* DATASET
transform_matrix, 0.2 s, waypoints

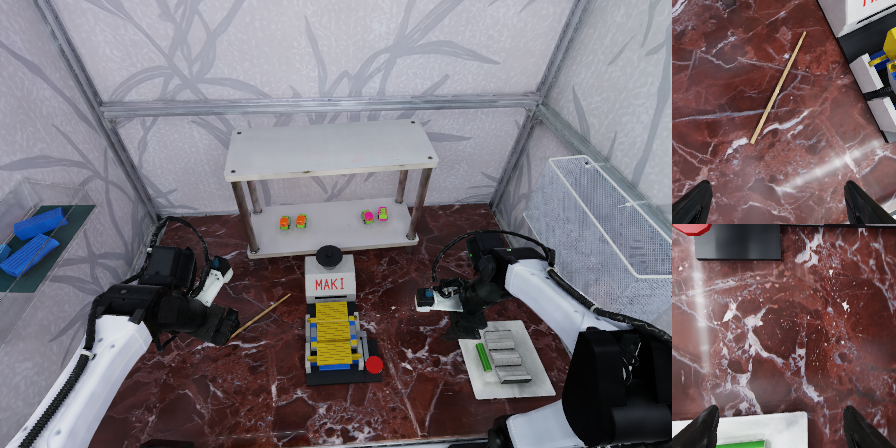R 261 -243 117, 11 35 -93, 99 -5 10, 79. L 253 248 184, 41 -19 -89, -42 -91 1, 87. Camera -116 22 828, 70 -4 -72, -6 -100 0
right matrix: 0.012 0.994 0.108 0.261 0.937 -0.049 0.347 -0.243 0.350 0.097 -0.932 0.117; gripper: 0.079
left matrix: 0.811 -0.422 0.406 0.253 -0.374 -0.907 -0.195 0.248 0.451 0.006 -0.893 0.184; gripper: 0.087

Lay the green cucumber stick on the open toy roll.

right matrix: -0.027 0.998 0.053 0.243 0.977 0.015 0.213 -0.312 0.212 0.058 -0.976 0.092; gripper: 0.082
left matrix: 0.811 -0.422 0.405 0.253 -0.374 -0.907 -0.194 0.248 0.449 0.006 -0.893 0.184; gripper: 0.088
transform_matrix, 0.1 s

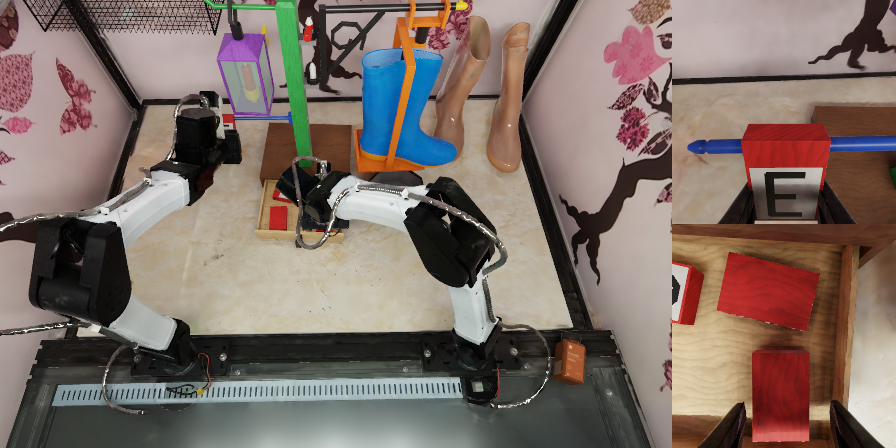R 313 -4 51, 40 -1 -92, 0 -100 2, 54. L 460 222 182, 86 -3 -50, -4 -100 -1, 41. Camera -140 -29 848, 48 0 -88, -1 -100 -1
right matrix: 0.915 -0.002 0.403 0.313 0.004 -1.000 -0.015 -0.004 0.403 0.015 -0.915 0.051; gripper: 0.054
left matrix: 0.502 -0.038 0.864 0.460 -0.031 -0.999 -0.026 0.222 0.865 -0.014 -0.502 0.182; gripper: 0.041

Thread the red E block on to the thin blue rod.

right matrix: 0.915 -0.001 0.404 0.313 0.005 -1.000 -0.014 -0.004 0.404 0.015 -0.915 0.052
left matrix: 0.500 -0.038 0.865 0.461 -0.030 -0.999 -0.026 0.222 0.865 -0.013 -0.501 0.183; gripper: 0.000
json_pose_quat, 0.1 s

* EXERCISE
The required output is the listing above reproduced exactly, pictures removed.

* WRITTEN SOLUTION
transform_matrix, 0.2 s, waypoints

R 261 -243 117, 11 35 -93, 99 -5 10, 79. L 253 248 184, 41 -19 -89, -42 -91 1, 87. Camera -116 22 828, 70 -4 -72, -6 -100 0
right matrix: 0.012 0.994 0.108 0.261 0.937 -0.049 0.347 -0.243 0.350 0.097 -0.932 0.117; gripper: 0.079
left matrix: 0.811 -0.422 0.406 0.253 -0.374 -0.907 -0.195 0.248 0.451 0.006 -0.893 0.184; gripper: 0.087

Lay the green cucumber stick on the open toy roll.

right matrix: -0.027 0.998 0.053 0.243 0.977 0.015 0.213 -0.312 0.212 0.058 -0.976 0.092; gripper: 0.082
left matrix: 0.811 -0.422 0.405 0.253 -0.374 -0.907 -0.194 0.248 0.449 0.006 -0.893 0.184; gripper: 0.088
transform_matrix, 0.1 s

R 313 -4 51, 40 -1 -92, 0 -100 2, 54. L 460 222 182, 86 -3 -50, -4 -100 -1, 41. Camera -140 -29 848, 48 0 -88, -1 -100 -1
right matrix: 0.915 -0.002 0.403 0.313 0.004 -1.000 -0.015 -0.004 0.403 0.015 -0.915 0.051; gripper: 0.054
left matrix: 0.502 -0.038 0.864 0.460 -0.031 -0.999 -0.026 0.222 0.865 -0.014 -0.502 0.182; gripper: 0.041

Thread the red E block on to the thin blue rod.

right matrix: 0.915 -0.001 0.404 0.313 0.005 -1.000 -0.014 -0.004 0.404 0.015 -0.915 0.052
left matrix: 0.500 -0.038 0.865 0.461 -0.030 -0.999 -0.026 0.222 0.865 -0.013 -0.501 0.183; gripper: 0.000
json_pose_quat, 0.1 s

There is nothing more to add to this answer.